Apa yang dilakukan oleh militer Israel dalam invasi ke Gaza dan perang dengan Hizbullah harus membuka mata pihak Barat untuk tidak melakukan standar ganda (double standard). Israel dan Suriah adalah merupakan negara-negara yang tidak meratifikasi CWC (Chemical Weapons Convention) dan BWC (Biological Weapons Convention). Hal ini tentu sangat berbahaya bagi stabilitas keamanan internasional mengingat dahsyatnya dampak senjata kimia maupun biologi bagi kemanusiaan.
Terkait dengan dampak dari senjata kimia, bom fosfor bisa mengakibatkan tubuh melepuh dan terbakar sehingga korban akan mengalami cacat seumur hidup. Sementara gas sarin mempunyai dampak yang 26 kali lebih mematikan daripada gas sianida. Dampak akibat gas ini bisa mengakibatkan kematian seperti tercekik.

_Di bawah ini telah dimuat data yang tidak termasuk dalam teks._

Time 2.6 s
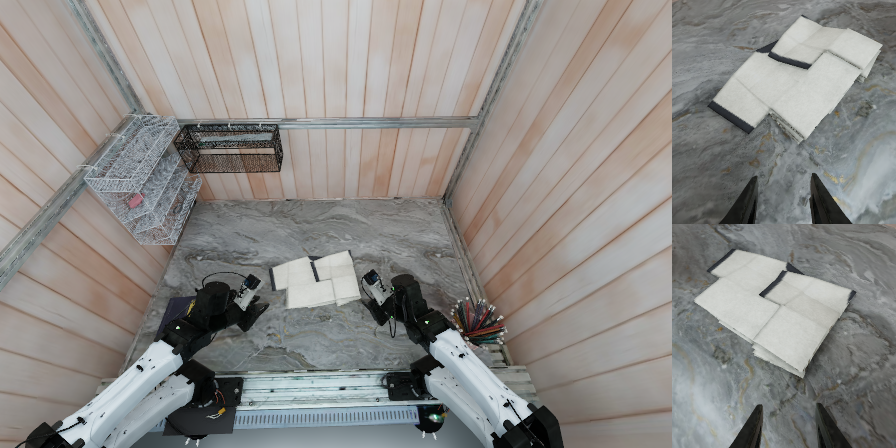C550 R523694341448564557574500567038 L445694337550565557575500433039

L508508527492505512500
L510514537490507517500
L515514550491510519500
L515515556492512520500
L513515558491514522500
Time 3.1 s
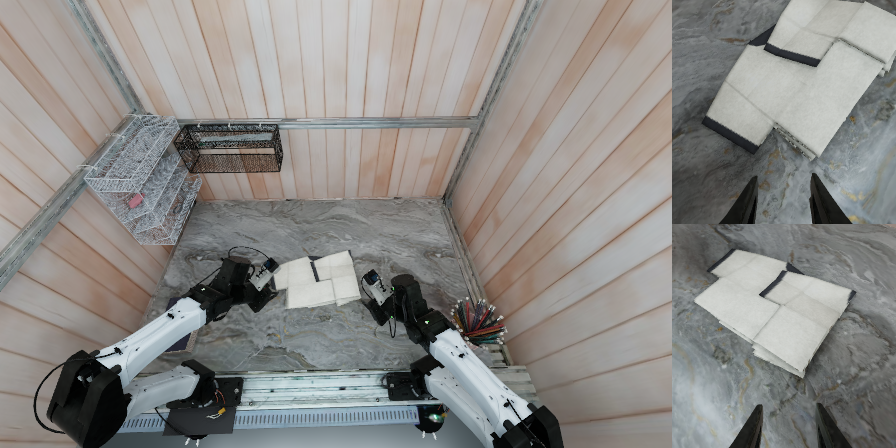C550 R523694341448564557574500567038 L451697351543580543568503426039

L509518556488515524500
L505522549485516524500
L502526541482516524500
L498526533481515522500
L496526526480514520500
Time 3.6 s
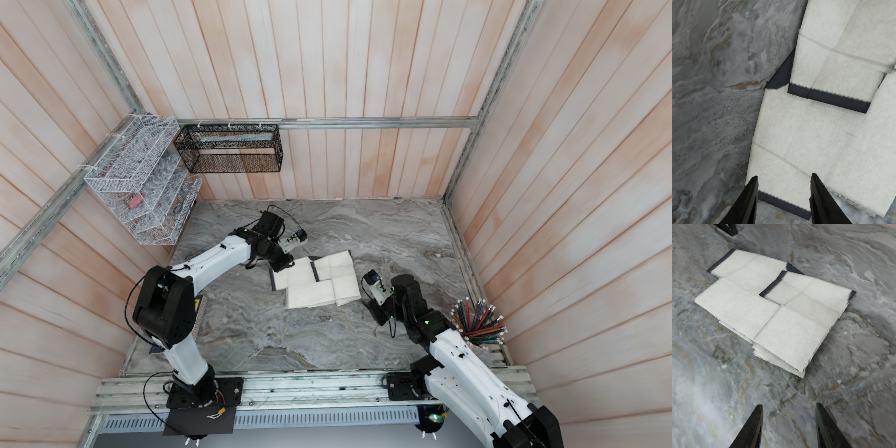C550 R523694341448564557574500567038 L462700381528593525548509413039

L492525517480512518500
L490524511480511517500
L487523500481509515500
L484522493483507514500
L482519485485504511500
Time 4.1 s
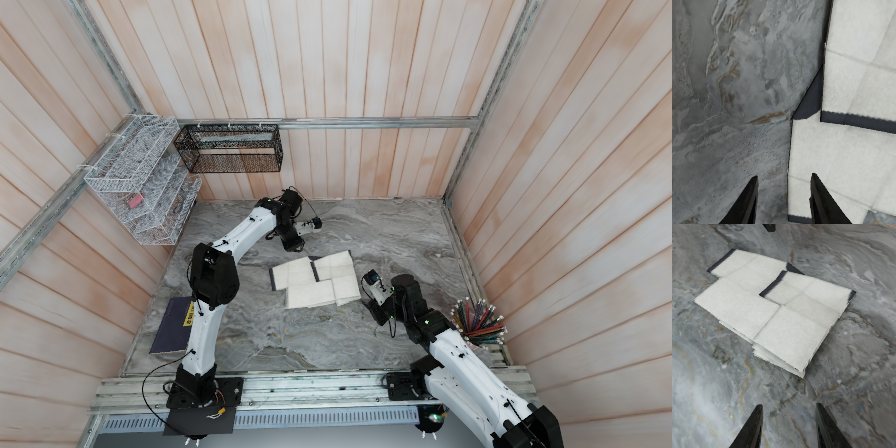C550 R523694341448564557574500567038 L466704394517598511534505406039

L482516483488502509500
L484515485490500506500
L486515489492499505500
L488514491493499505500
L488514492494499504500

Berangkat dari paparan di atas, maka kesepakatan Jenewa bisa menjadi momentum yang tepat tidak hanya bagi pemerintahan Suriah dalam hal pelucutan senjata kimianya, tetapi juga menjadi entry point bagi dunia internasional untuk melakukan hal yang sama atas kepemilikan senjata kimia Israel. Wallahu A’lam.

[1] Dosen Hubungan Internasional, Fisipol, Universitas Gadjah Mada (UGM) Yogyakarta.